I condomini disabitati sparsi per tutta la Cina sono un monito degli effetti di decenni di sregolata corsa al mattone. Ma il nuovo ambizioso piano del governo punta a convertire unità residenziali abbandonate in alloggi pubblici. “Dialoghi: Confucio e China Files” è una rubrica in collaborazione tra China Files e l’Istituto Confucio dell’Università degli Studi di Milano. Clicca qui per le altre puntate
300 miliardi di yuan. È la somma stanziata da Pechino per risolvere la crisi immobiliare e provare a riconvertire la mole di abitazioni invendute o incomplete disseminate nelle aree urbane e rurali di tutto il paese. Un problema che secondo i dati dell’Ufficio nazionale relativi ad agosto 2023 interessa 648 milioni di metri quadrati di unità abitative. Equivalenti, ha calcolato Reuters, a 7,2 milioni di case grandi in media 90 metri quadrati.

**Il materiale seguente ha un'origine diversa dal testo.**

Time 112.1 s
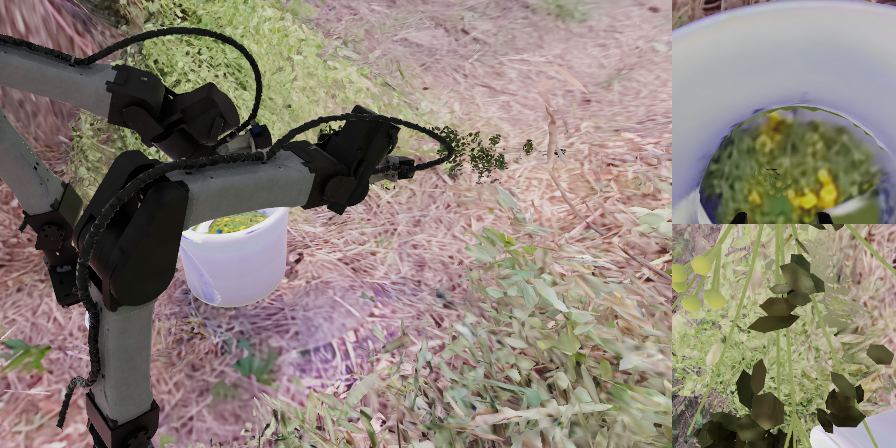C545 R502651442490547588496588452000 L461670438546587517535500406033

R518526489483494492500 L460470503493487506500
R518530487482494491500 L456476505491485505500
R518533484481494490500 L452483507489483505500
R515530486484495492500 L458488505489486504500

I condomini disabitati sparsi per tutta la Cina sono un monito degli effetti di decenni di sregolata corsa al mattone, che ha reso il mercato immobiliare uno dei pilastri dell’economia, capace di contribuire tra il 25 e il 30% del Pil nazionale. Ma il rallentamento degli investimenti causato dalla crisi pandemica ha esposto i limiti del modello di crescita degli sviluppatori, che si sono indebitati con gli istituti finanziari per avviare progetti di costruzione, con la promessa di ripagare i debiti una volta venduti gli appartamenti. Nel 2020 il governo ha introdotto alcune restrizioni (le tre “linee rosse”, che in seguito sono state allentate) nel tentativo di imporre dei paletti alle emissioni di prestiti finanziari.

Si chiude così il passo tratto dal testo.